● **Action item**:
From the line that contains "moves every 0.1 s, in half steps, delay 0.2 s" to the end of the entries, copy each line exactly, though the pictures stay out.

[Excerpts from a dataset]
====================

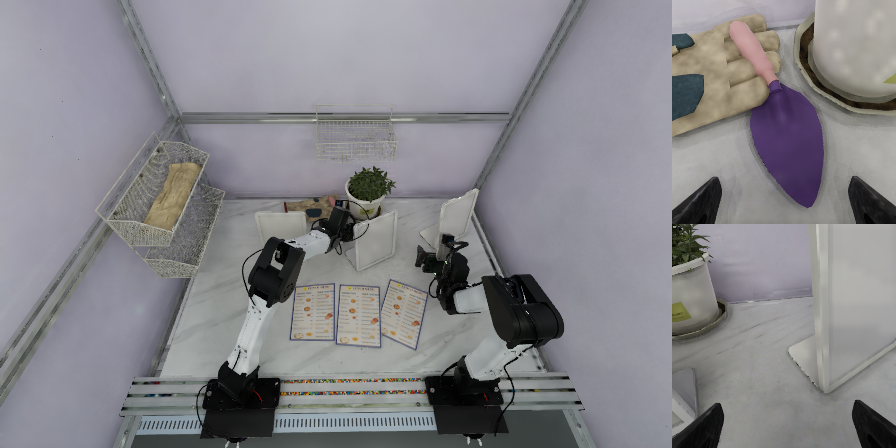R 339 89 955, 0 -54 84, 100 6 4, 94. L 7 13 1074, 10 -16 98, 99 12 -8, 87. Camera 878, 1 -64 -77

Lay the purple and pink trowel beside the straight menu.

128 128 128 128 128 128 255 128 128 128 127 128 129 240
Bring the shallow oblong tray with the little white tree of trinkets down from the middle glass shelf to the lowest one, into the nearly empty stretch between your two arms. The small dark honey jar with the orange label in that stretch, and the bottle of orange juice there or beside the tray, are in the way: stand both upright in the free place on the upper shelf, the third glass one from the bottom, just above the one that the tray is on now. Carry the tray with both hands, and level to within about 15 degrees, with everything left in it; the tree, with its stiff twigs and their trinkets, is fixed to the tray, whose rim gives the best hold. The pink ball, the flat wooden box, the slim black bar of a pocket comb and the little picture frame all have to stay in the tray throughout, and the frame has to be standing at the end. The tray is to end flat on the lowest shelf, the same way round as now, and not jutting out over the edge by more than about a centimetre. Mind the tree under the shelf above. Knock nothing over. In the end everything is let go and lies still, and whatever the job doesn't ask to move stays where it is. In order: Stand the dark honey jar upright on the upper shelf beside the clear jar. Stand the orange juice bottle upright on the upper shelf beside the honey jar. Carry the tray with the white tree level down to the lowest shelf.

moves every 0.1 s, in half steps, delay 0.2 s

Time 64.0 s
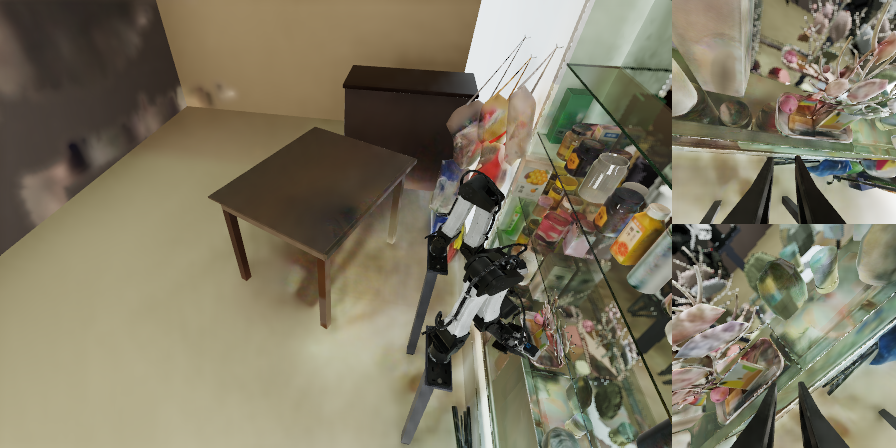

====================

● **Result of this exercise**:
moves every 0.1 s, in half steps, delay 0.2 s

Time 64.0 s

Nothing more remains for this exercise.